For the next 100 years, climate forcing data sets will be prepared based on AR4 forecasts. Because upper bounds on sea level rise are being sought, the most extreme scenarios (A1F1) will be used. The data will consist of daily surface temperature and total precipitation fields, from a weighted average of AR4 climate models. Because the more customary forcing fields for ice sheet models are mean annual surface temperature and accumulation, CISM group participants will apply positive degree day schemes to the data and provide reduced data sets as well. Additional assumptions about lapse rates will have to be made in order to downscale the GCM data (~140 km grid) to ice sheet model grids (2-10 km). This will also be done by the CISM group.


Scenarios that will be tested in Antarctica include:

  • Removal of ice shelves, both likely cases, as well as dramatic cases.
  • Grounding line perturbations in the ASE by altering dynamic boundary condition.
  • Investigation of surface melting if AR4 climate forcing does this.
  • Investigation of plastic vs. power law beds.
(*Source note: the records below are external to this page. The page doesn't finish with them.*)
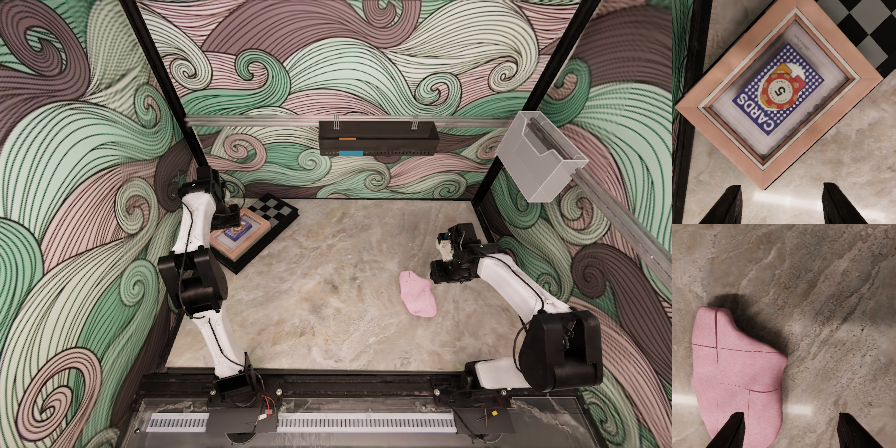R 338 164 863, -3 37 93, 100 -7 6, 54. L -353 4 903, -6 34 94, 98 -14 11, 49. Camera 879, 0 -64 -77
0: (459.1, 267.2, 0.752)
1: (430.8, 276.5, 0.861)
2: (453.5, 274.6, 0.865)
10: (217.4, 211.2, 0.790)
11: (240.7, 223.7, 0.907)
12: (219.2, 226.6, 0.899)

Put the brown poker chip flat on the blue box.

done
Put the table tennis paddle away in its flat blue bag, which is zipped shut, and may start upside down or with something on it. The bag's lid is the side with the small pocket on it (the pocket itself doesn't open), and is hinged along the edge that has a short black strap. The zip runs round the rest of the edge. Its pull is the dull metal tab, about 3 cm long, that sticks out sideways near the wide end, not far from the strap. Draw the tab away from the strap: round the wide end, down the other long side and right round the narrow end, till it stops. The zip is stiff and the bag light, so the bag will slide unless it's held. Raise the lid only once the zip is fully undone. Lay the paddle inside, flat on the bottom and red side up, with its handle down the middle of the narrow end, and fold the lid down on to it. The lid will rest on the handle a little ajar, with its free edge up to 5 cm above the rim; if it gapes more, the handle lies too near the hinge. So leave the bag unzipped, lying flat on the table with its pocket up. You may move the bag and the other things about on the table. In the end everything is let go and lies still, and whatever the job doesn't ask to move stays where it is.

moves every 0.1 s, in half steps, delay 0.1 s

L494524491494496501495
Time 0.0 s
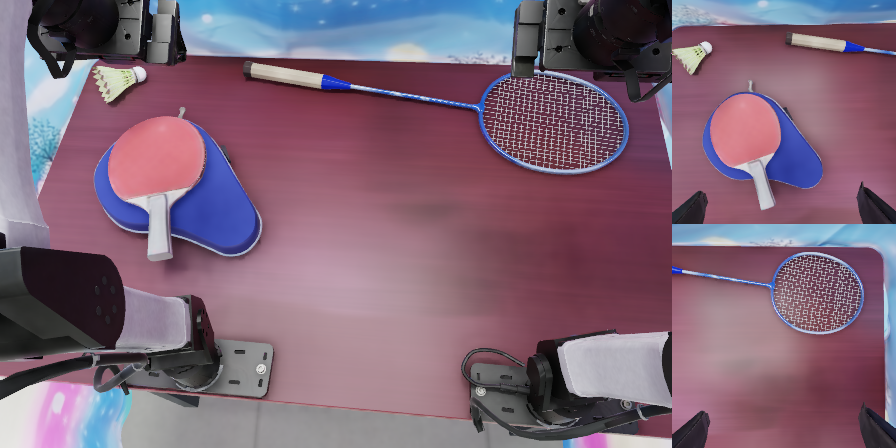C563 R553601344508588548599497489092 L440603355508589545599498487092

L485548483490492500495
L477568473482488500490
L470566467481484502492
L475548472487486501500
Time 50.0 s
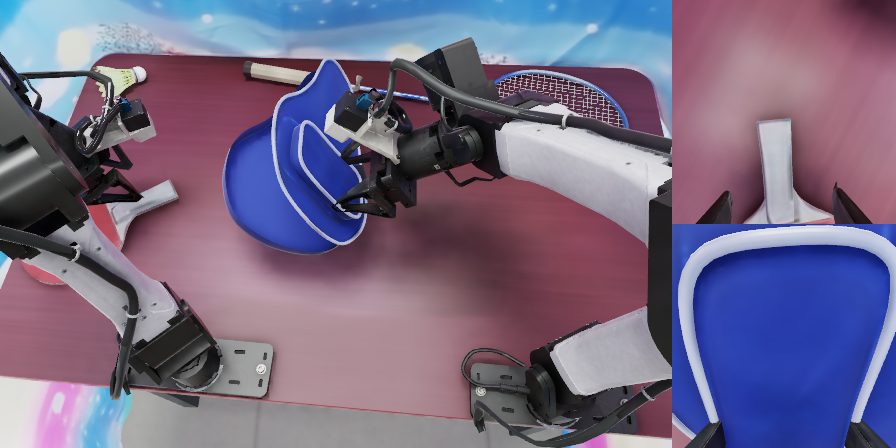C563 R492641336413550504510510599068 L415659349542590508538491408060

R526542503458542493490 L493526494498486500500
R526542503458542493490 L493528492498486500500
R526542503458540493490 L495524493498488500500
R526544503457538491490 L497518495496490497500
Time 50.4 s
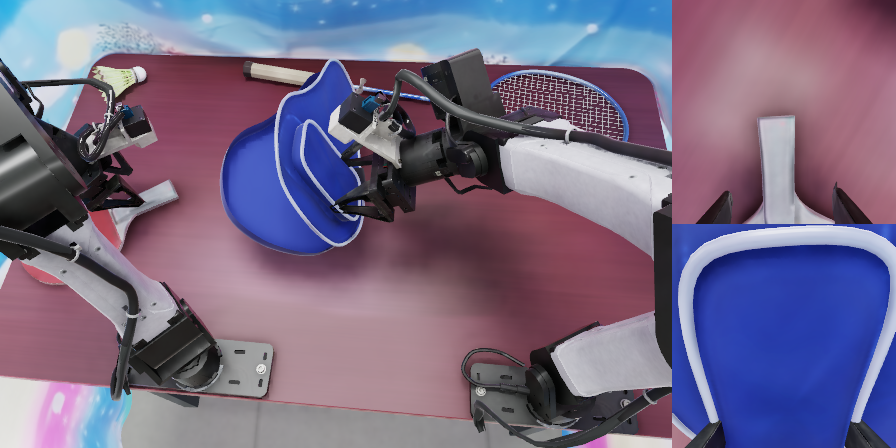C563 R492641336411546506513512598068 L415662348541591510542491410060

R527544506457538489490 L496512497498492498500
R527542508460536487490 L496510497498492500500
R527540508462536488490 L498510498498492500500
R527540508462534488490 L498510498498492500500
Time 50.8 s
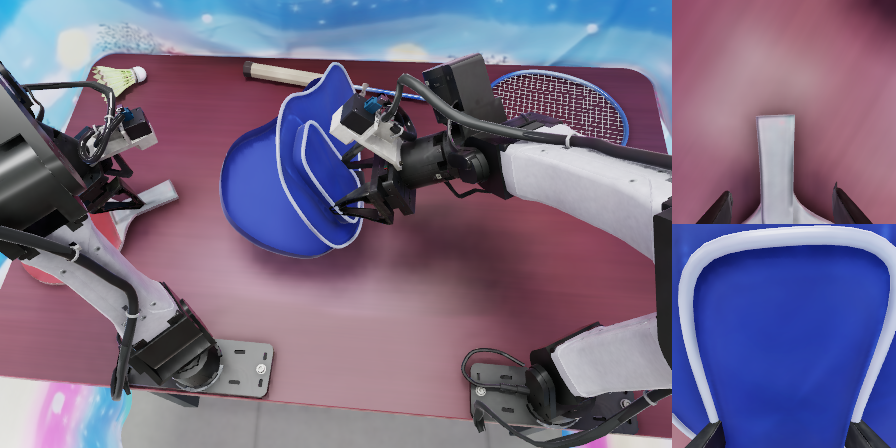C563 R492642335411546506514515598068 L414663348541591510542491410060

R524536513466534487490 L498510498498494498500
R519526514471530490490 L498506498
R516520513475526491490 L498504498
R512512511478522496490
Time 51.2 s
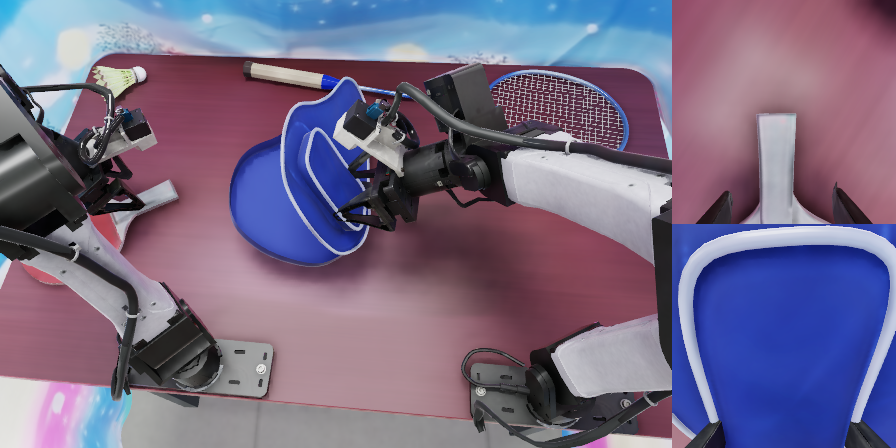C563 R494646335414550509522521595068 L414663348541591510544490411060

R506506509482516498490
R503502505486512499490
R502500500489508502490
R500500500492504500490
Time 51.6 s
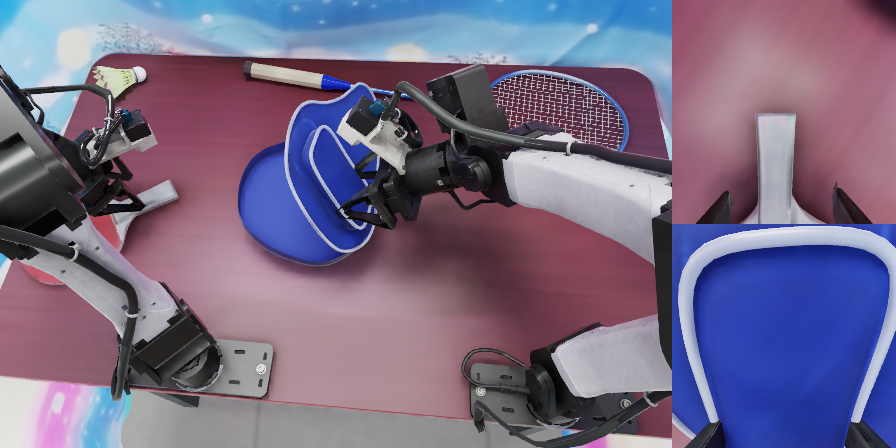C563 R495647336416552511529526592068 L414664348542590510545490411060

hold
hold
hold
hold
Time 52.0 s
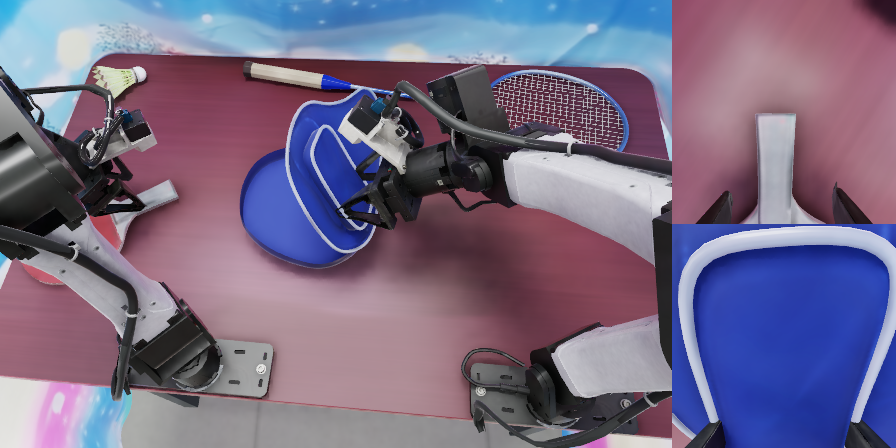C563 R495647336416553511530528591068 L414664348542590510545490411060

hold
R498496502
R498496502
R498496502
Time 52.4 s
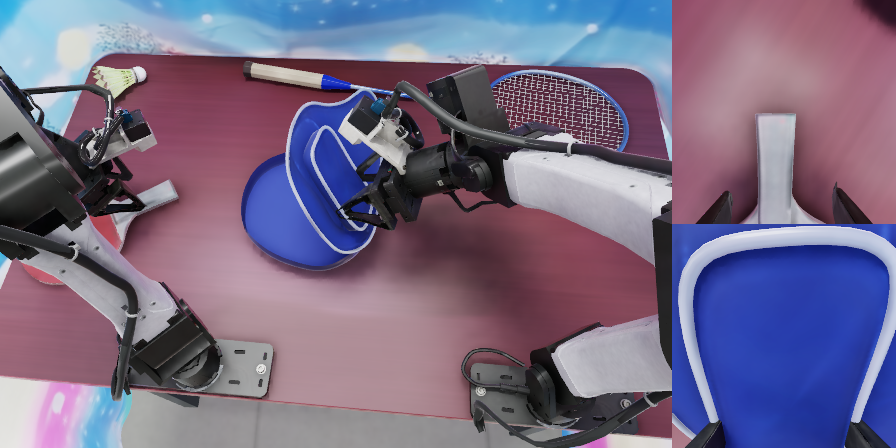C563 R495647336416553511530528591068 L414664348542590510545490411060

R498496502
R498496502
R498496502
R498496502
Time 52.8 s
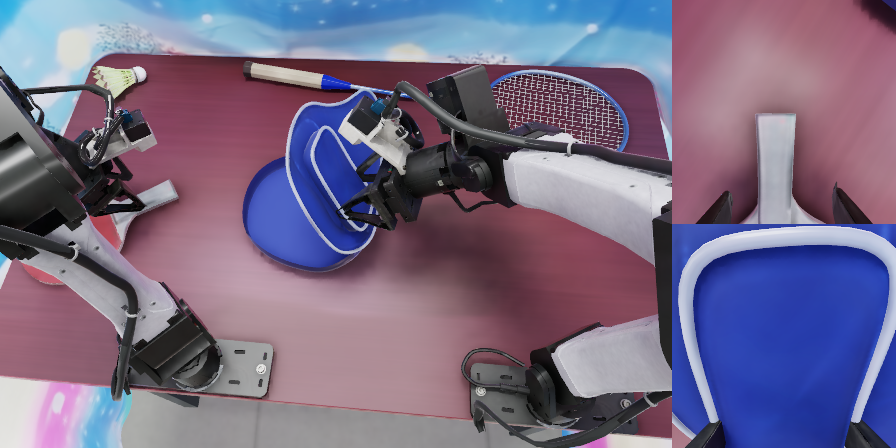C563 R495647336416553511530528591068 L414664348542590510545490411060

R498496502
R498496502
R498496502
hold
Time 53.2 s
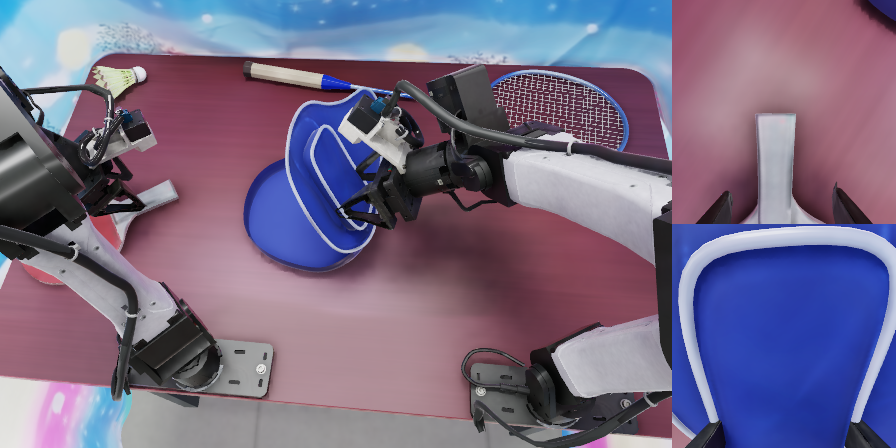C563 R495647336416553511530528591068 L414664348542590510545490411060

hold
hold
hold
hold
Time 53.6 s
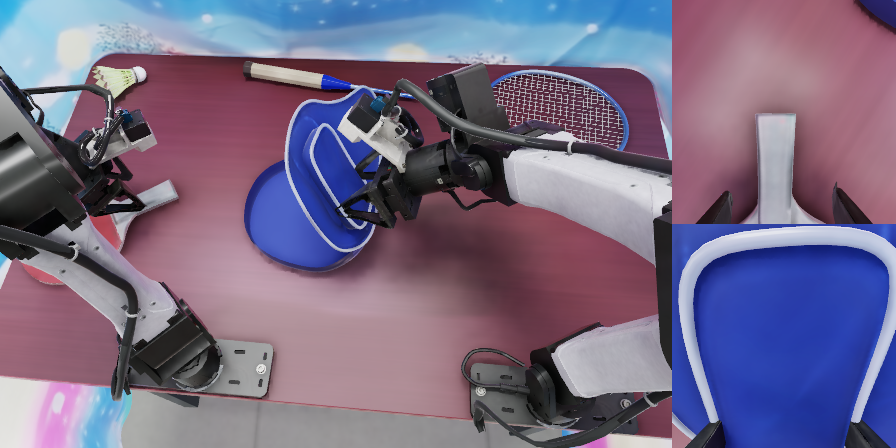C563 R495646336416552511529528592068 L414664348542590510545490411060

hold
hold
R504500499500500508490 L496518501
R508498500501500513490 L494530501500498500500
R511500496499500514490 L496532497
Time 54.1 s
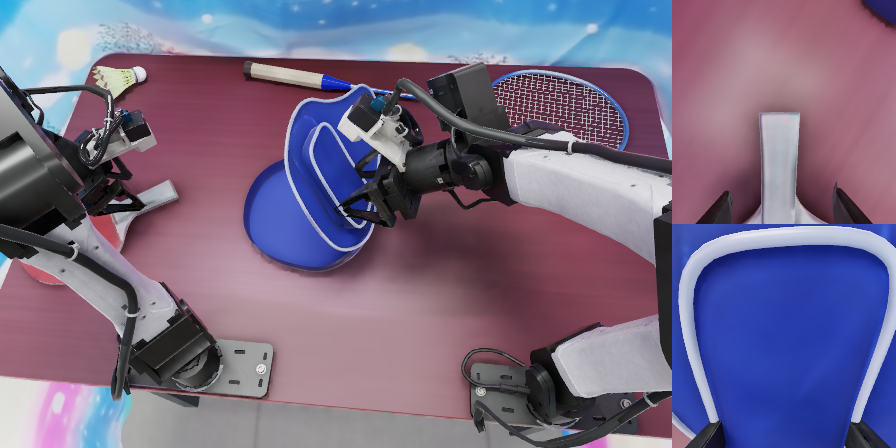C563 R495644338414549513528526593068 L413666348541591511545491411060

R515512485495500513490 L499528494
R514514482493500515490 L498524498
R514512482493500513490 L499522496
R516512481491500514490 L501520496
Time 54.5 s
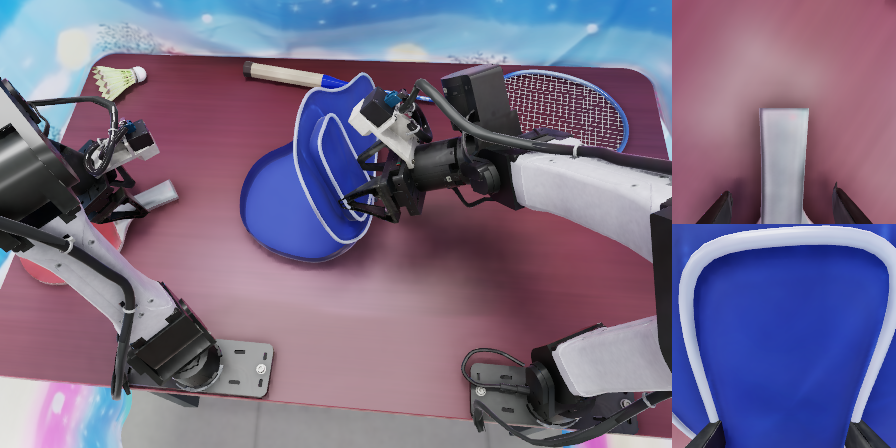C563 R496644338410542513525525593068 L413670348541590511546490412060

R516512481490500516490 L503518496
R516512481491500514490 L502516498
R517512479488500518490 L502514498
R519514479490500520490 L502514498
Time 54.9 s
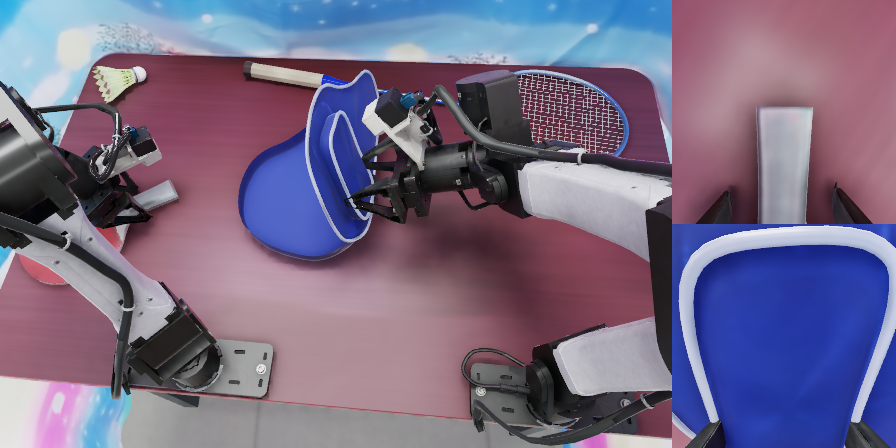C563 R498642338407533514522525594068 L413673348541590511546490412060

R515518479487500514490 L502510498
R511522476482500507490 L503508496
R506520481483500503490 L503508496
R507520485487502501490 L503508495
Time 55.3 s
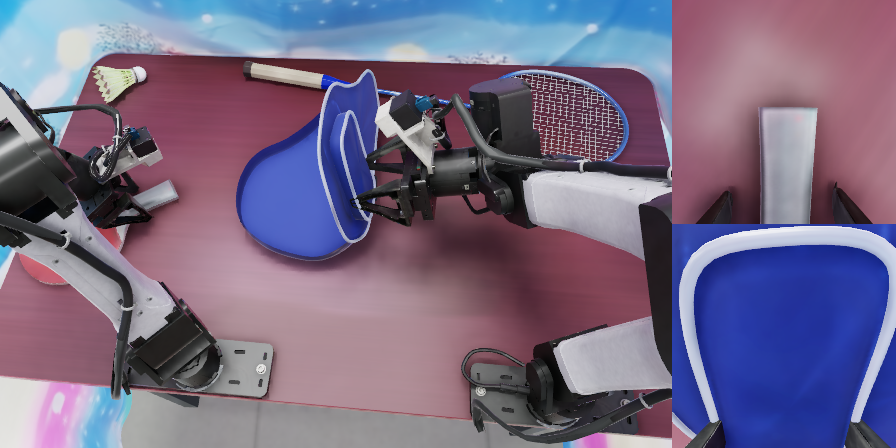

Modeling scenarios to be investigated here will include:

  • The marginal perturbations applied to major outlet glaciers. Changing the dynamic boundary condition at the terminus is best. Altering the basal traction should be done too.
  • The parameterization of surface melt and basal sliding should be explored in depth.

The danger with these experiments is that with out carefully controlled ones, the signals arising from each forcing will be difficult to isolate.